O phenylenediamine dihydrochloride substrate reagent

The presence of TNP-specific IgM in serum was estimated by ELISA as previously described (27 (link)). For this, microtitre plates were coated with 5 μg/ml of TNP-BSA (Biosearch technologies) in a volume of 100 μl PBS overnight at 4°C. Thereafter, non-specific binding sites were blocked by incubation with 1% BSA in PBS with 0.05% Tween 20 (PBT) for 1 h at RT. Plates were then washed with PBT and a 1/500 dilution of each serum sample in PBS 1% BSA added to each well and incubated for 1 h at RT. Serum samples from all groups were analyzed in duplicate wells. After washing three times with PBT, each well was incubated with 1 μg/ml biotinyilated anti-trout IgM mAb (clone 4C10) diluted in PBS 1% BSA for 1 h at RT. The plates were washed again three times in PBT and 100 ng/ml of HRP-streptavidin (Thermo Fisher Scientific) added to each well in 100 μl PBS 1% BSA. After incubation at RT for 1 h, 100 μl of o-phenylenediamine dihydrochloride substrate reagent (Sigma-Aldrich) were added to each well. The reaction was stopped after 15 min by adding 50 μl of 2.5 M H₂SO₄. Absorbances were recorded at 490 nm using a FLUOstar Omega (BMG Labtech) plate reader. Internal positive and negative control samples were also included.

The presence of IPNV-specific trout IgM in serum of immunized fish was estimated by ELISA following a protocol previously described by Munang’andu et al. (29 (link)). For this, plates were coated with 100 μl of polyclonal anti-IPNV antibody diluted at 1:5000 in diluent buffer (0.05 M carbonate buffer pH 9.7) and incubated overnight at 4°C. Plates were washed 3 times in PBS-0.05% Tween-20 (PBT) and blocked with 5% fat free dry milk-PBS for 2 h at RT. Viral antigen of the T_T217A₂₂₁ IPNV strain was added to each well after incubation at RT for 2 h. Diluted sera in 1% dry milk 5% fat free dry milk-PBS were added to each well.

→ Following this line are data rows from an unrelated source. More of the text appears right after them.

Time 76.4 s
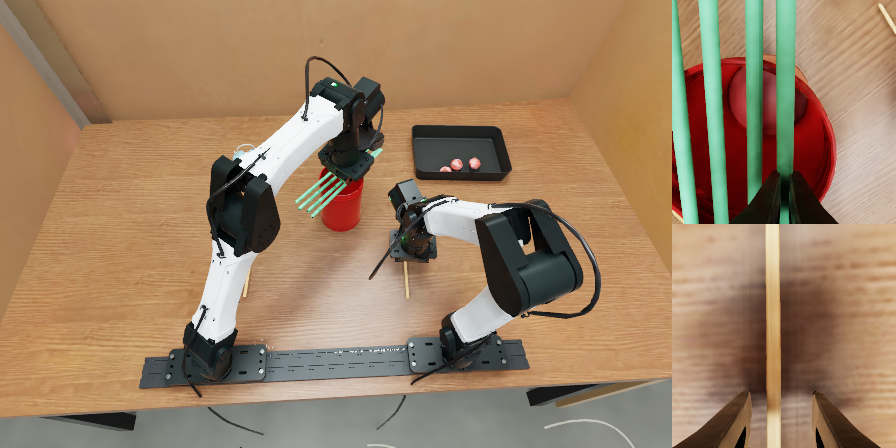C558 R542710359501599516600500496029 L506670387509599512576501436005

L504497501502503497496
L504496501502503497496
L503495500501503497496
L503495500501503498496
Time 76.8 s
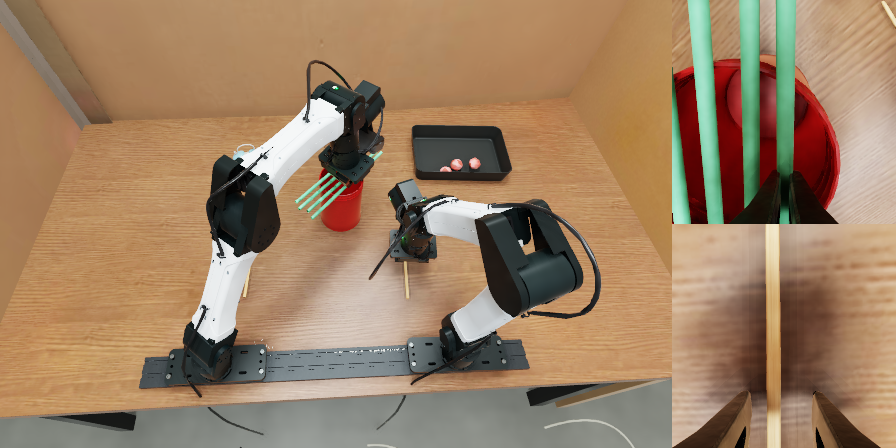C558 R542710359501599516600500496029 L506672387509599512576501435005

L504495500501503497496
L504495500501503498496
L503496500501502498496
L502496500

Blank and positive controls were also included. After incubation at 4°C overnight, each well was incubated with 1 μg/ml biotinyilated anti-trout IgM mAb (clone 1.14) diluted in 5% fat free dry milk-PBS for 1 h at RT. The plates were washed again three times in PBT and 100 ng/ml of HRP-streptavidin (Thermo Fisher Scientific) added to each well in 100 μl 5% fat free dry milk-PBS. After incubation at RT for 1 h, 100 μl of o-phenylenediamine dihydrochloride substrate reagent (Sigma-Aldrich) were added to each well. The reaction was stopped after 15 min by adding 50 μl of 2.5 M H₂SO₄. Absorbances were recorded at 490 nm using a FLUOstar Omega (BMG Labtech) plate reader. Internal positive and negative control samples were included in all assays.